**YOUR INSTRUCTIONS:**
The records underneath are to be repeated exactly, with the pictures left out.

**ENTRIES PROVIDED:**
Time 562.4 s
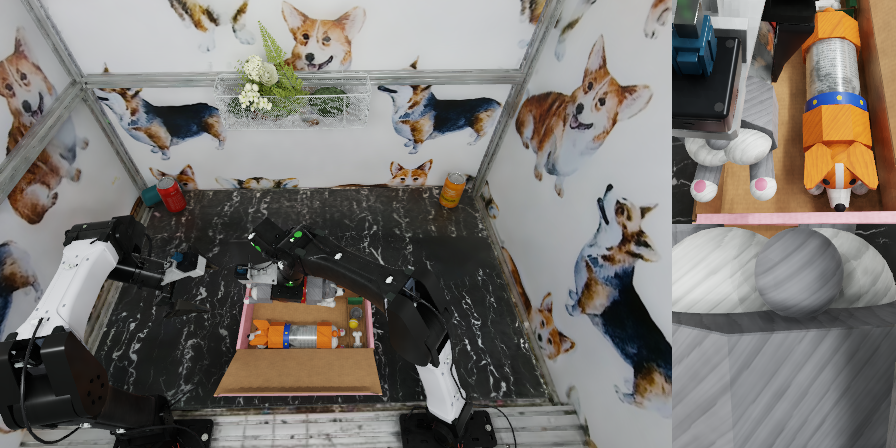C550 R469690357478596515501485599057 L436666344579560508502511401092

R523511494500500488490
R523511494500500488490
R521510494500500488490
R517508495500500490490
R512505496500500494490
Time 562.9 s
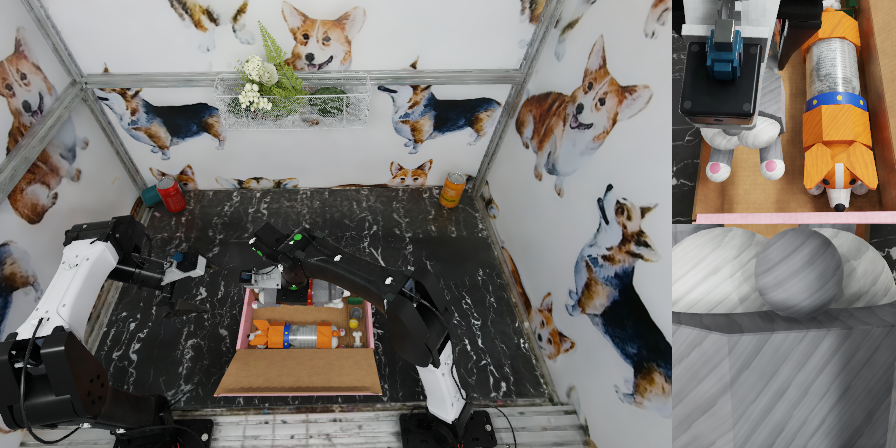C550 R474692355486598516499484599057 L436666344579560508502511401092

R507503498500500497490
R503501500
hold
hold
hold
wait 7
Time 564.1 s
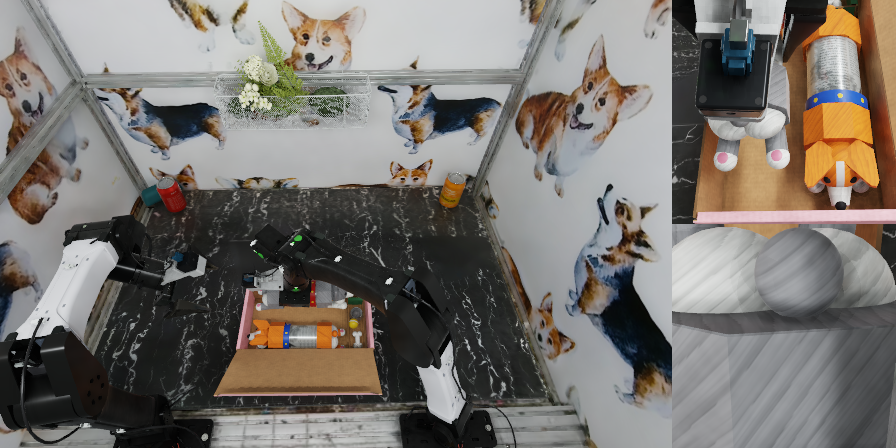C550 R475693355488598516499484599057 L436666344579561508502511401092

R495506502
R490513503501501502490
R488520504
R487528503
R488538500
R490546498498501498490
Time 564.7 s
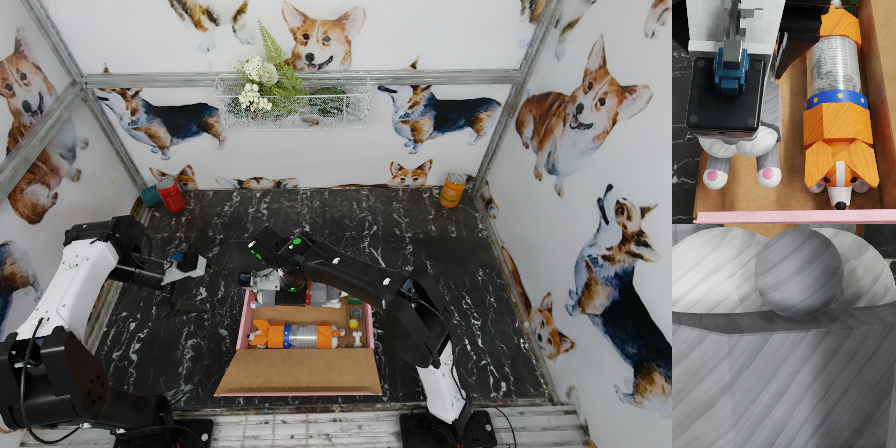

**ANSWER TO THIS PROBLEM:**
Time 562.4 s
C550 R469690357478596515501485599057 L436666344579560508502511401092

R523511494500500488490
R523511494500500488490
R521510494500500488490
R517508495500500490490
R512505496500500494490
Time 562.9 s
C550 R474692355486598516499484599057 L436666344579560508502511401092

R507503498500500497490
R503501500
hold
hold
hold
wait 7
Time 564.1 s
C550 R475693355488598516499484599057 L436666344579561508502511401092

R495506502
R490513503501501502490
R488520504
R487528503
R488538500
R490546498498501498490
Time 564.7 s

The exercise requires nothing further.